In the incident under discussion, God is recorded in 2 Kings 9 as telling Jehu through the prophet Elisha to kill all the family of the line of Ahab – Joram, Jezebel and all their relatives – because of their evil in worshipping Baal and in killing prophets, which is an example of #3. But later the prophet Hosea seems to say that God will now punish the descendants of Jehu because of Jehu’s massacre to gain the throne, an example of #4.
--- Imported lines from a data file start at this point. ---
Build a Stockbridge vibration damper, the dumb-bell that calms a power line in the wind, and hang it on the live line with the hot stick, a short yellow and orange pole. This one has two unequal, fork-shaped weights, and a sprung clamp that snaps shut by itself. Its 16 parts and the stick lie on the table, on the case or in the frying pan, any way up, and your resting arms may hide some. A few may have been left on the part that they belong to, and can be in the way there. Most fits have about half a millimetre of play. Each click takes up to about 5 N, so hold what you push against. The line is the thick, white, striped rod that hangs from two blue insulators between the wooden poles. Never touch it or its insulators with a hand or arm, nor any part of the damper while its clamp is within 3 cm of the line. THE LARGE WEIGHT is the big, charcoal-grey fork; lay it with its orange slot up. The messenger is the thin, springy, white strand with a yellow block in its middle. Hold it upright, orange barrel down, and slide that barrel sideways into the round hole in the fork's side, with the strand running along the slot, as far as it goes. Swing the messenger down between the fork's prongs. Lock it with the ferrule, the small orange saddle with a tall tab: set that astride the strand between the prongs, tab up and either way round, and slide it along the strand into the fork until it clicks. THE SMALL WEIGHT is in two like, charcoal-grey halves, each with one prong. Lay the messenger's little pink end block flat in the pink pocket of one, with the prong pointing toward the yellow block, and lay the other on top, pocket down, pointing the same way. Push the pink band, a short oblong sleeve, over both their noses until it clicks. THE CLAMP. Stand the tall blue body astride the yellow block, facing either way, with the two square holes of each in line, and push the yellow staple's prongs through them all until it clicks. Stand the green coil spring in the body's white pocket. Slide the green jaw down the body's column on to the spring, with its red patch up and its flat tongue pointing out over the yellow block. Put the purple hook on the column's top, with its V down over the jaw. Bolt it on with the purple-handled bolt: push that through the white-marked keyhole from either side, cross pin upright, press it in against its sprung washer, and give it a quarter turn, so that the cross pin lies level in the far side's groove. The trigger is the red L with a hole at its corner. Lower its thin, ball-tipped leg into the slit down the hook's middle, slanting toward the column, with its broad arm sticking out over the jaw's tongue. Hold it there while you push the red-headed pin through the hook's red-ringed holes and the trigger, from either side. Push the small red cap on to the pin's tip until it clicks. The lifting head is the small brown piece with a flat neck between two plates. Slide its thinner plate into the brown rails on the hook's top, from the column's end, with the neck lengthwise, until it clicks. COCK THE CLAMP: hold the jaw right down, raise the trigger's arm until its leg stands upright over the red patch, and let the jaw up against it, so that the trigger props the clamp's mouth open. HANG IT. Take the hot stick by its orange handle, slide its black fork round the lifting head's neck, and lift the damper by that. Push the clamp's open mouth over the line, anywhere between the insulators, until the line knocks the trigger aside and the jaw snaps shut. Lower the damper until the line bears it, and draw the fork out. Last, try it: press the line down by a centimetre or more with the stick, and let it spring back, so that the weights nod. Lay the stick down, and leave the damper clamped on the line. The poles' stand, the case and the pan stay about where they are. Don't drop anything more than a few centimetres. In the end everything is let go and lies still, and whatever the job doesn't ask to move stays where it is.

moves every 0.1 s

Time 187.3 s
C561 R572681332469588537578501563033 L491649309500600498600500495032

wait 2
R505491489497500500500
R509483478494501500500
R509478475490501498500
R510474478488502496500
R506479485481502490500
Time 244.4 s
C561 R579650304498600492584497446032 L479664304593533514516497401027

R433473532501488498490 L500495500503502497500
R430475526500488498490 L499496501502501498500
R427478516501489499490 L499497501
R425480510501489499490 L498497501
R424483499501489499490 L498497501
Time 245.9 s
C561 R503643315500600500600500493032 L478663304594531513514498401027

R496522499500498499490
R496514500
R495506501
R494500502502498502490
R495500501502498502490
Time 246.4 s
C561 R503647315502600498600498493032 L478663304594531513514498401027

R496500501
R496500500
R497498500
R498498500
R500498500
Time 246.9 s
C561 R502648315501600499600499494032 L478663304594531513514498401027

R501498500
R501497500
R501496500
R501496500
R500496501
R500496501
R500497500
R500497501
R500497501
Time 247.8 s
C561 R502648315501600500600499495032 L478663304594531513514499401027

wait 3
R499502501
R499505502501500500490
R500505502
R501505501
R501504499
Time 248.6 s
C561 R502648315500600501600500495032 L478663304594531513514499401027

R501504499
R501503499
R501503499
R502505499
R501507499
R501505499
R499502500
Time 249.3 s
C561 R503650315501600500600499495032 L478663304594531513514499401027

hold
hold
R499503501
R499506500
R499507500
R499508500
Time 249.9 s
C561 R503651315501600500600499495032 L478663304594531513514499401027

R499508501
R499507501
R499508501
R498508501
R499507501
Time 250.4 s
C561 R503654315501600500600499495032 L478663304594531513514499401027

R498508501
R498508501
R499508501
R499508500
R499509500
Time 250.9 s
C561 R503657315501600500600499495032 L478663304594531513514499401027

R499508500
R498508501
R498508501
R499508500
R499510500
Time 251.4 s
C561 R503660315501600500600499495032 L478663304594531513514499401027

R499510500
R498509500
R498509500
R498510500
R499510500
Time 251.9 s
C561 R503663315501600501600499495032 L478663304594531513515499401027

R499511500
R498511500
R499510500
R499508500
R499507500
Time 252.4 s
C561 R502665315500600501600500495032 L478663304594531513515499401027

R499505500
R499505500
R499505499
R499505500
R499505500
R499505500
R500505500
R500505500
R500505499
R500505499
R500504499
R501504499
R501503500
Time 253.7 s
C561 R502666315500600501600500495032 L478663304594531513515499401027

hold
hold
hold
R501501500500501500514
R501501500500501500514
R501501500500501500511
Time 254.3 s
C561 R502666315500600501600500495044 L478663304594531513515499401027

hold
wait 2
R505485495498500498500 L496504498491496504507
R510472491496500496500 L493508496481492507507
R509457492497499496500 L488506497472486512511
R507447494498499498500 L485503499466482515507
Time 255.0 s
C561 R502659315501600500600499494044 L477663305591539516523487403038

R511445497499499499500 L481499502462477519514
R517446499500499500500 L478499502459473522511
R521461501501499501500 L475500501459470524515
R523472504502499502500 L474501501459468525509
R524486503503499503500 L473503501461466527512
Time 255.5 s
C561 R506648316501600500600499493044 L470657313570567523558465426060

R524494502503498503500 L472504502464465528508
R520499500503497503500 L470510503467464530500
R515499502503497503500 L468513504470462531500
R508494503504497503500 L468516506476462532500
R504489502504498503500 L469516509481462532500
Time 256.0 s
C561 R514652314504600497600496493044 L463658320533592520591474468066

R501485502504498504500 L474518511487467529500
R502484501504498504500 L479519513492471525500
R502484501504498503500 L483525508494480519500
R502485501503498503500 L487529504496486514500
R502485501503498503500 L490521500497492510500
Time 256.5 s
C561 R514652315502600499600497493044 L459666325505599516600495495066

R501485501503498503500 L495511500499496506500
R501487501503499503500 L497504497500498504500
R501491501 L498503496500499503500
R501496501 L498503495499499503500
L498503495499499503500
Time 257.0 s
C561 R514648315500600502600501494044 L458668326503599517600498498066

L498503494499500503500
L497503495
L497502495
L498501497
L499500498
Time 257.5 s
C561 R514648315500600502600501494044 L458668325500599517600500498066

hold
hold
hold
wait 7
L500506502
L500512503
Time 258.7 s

Two ways to respond to these issues

1. Trust the Bible as God’s Word

This is the traditional approach. It argues that:

  1. Christians have always understood the Bible to be God’s Word, and God cannot lie.
  2. Jesus and the New Testament writers quote and refer to Old Testament stories, and characters like Adam, Moses, David and Elijah, so they must have been real people and events.
  3. Failure to hold to these teachings impugns God’s revelation and takes away our confidence in the Bible.
  4. God is just, and had good reasons to command the killings – because opponents of Israel and Judah were truly evil and allowing them to continue would have corrupted the generations that would one day produce Jesus. God’s plan of salvation must be protected!
  5. Every apparent anomaly and difficulty has an explanation that preserves the integrity of the Bible, we just have to find it. Holding to these teachings is a test of our faith.
Elisha, Jehu and Hosea

The difficulty regarding Hosea’s condemnation of Jehu has been addressed in two different ways.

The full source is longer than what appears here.